Hazardous Code is easier now, but harder to deal with later.

When we make a change, we have to figure out what to change. The difficulty of doing that depends on how good the code is (and how big the change is).

There’s usually an easy path:just jam in something that gets the job done, and don’t worry about the quality of the code.

This gets us lots of short-term love: “Done already? Well done! Way to deliver!” It all sounds great.

But we’ve done a disservice to the code base: it’s worse than when we started. It may not hurt us today or tomorrow, but eventually we find ourselves back in this section of code, struggling to figure out what to change.

Figuring out what to change is a little harder now. Our temptation is to make our next bit of code imitate the slightly tangled code from before.
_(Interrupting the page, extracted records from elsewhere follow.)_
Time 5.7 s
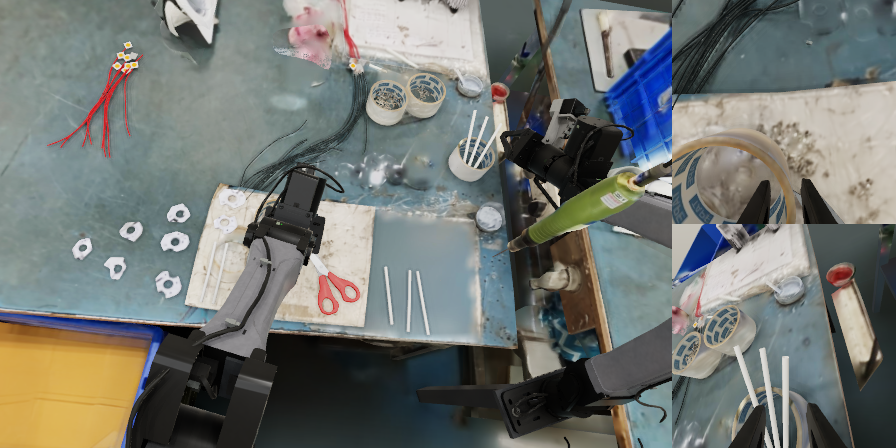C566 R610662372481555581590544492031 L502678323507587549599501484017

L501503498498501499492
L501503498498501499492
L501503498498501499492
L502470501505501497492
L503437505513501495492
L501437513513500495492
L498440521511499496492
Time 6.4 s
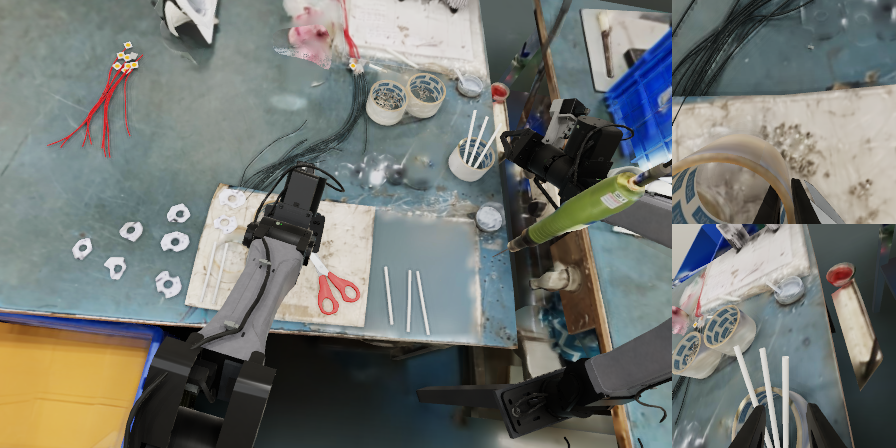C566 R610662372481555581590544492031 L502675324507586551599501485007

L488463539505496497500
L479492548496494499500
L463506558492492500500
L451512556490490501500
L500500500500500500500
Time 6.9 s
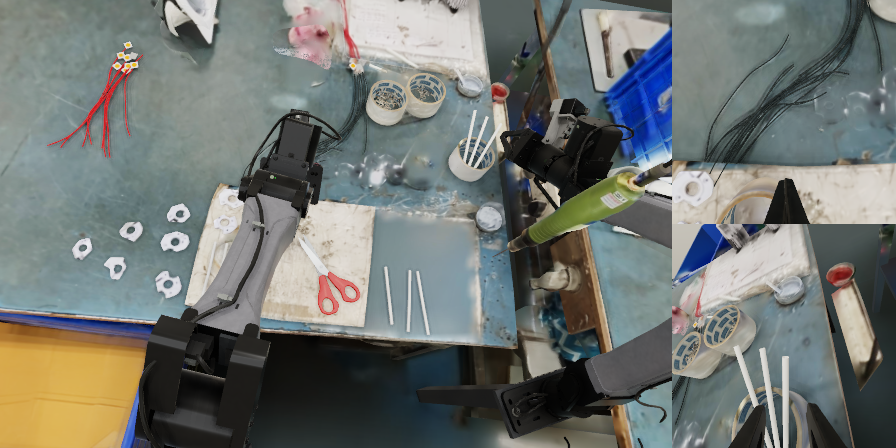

Beware the Hazardous Code Death Spiral: in a few years, your code may become an unrecoverable mess.

It doesn’t have to be this way: the diagram has another half— the clean code virtuous circle.

Clean code virtuous cirle: harder now, easier later

Here, the opposite happens: we identify the needed area to change, we refactor (before and after our change) to make sure it goes in cleanly. We leave the code a little better.

Next time we’re working in that area, things are just a little easier.

Want to make your job easier? Improve the code every time you touch it.

What can move us toward the virtuous cycle?

  • Be sensitive to which path you’re heading down - are you making things a little worse, or making them a little better?
  • Be patient: if you’re just starting to emphasize the virtuous side, it may take a few months to see the improvement.
  • Make team agreements - and consider pairing or mobbing. Jointly give yourselves permission to work in a way that supports the long term.

None of this is news: refactoring has been around for years, and concern for good design and maintainability for even longer. I hope this diagram reminds you to keep improving your code!

Thanks to Arlo Belshee and Chris Freeman for their comments on an earlier draft.